Myroslava Gongadze's Lawyer Believes Fears Justified 
--------------------------------------------- ------ 
9.  (C)  Valentyna Telychenko, Myroslava Gongadze's attorney, 
told Emboff on May 20 that she had spoken with Aleksey 
Aleksandrov by telephone and he had raised the same concerns 
with her.  She noted that there were similarities between the 
Aleksandrov and Gongadze murders, and that in both cases the 
principal planners behind the murders have not been brought 
to justice.  When asked if the threat to Aleksandrov is real, 
she explained that although she would like to think Ukraine 
had made progress, she believed that harm could come to 
Aleksandrov - especially in Donetsk Oblast where politics, 
business, and organized crime are closely intertwined.  She 
added that although conditions in Donetsk Oblast had improved 
somewhat in recent years, unexplained killings and 
disappearances still occur.  She could not rule out the 
possibility that a petty criminal could be ordered by senior 
local officials to silence the Aleksandrov family, and noted 
that Gongadze faced the same fear and uncertainty about 
threats against him, but decided to stay on thinking the 
worst outcome would be a beating, before he was actually 
killed in 2000. 
Media Watchdog Confirms Legal Support 
10.  (C) Victoria Syumar of the Institute for Mass 
Information (IMI), a media watchdog group, confirmed that IMI 
had provided legal assistance to the Aleksandrov family. 

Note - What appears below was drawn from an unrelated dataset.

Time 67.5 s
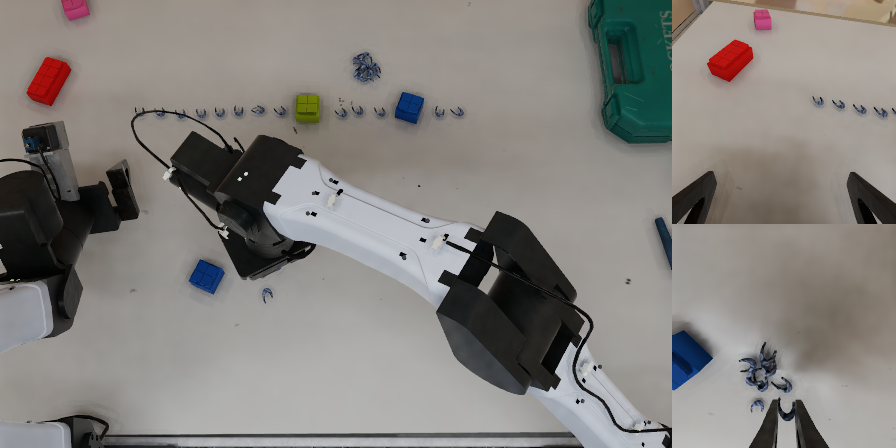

However, she doubted that the family would succeed in its 
efforts to get the European Court of Human Rights to hear its 
appeal for the monetary compensation ordered but not enforced 
by the Ukrainian court system.  She confirmed that the family 
had expressed fear of reprisals from criminal elements deeply 
embedded in Donetsk Oblast's power structure but provided no 
confirmation of Aleksandrov's claims or examples of similar 
incidents in Donetsk Oblast in recent years. 
Comment - Claim Does not Meet Threshold 
11.  (C) The fact of his father's murder and the general 
consensus among human rights observers that those behind his 
father's killing likely held important Government positions 
and have resorted to intimidation and violence in the past, 
compelled us to take Aleksandrov's claims seriously.  The 
problem described by Aleksandrov, corruption combined with 
violent removal of business competitors and journalists, 
appears to be worse in Donetsk than in other parts of 
Ukraine.  His claim of political persecution is based on the 
assertion that he and his family are regularly called in by 
the local prosecutor's office and SBU, where they are 
discouraged from investigating his father's murder, and 
threatening phone calls and the appearance of unknown persons 
at their home. 
12. (C) Post notes the family does not appear to be in 
immediate danger and that Aleksandrov's specific claims could 
not be verified by any other source.  We also note that there 
have been few reports of politically motivated killings in 
recent years and the Aleksandrovs have not exhausted all 
their options to remain in Ukraine while continuing their 
fight for justice.  For example, his claims that the media 
and human rights organizations are no longer willing to 
report his family's case and threats against them, is 
far-fetched.  There are examples of internet-based 
journalists and credible human rights activists in Ukraine, 
who have frequently criticized senior government officials - 
including their handling of the Gongadze case - without 
violent reprisal.  In the limited number of recent incidents 
involving attacks or acts of intimidation against reporters 
or human rights activists, most appeared to be the result of 
disputes with local authorities.  There have been no recent 
 by credible human rights groups of senior officials 
involved in persecution, as had been the case during the 
Kuchma era. 
13. (C) Post also notes that the family has decided to remain 
in the city of Slavyansk, where Ihor Aleksandrov was murdered 
and where they continue to be called in by authorities. 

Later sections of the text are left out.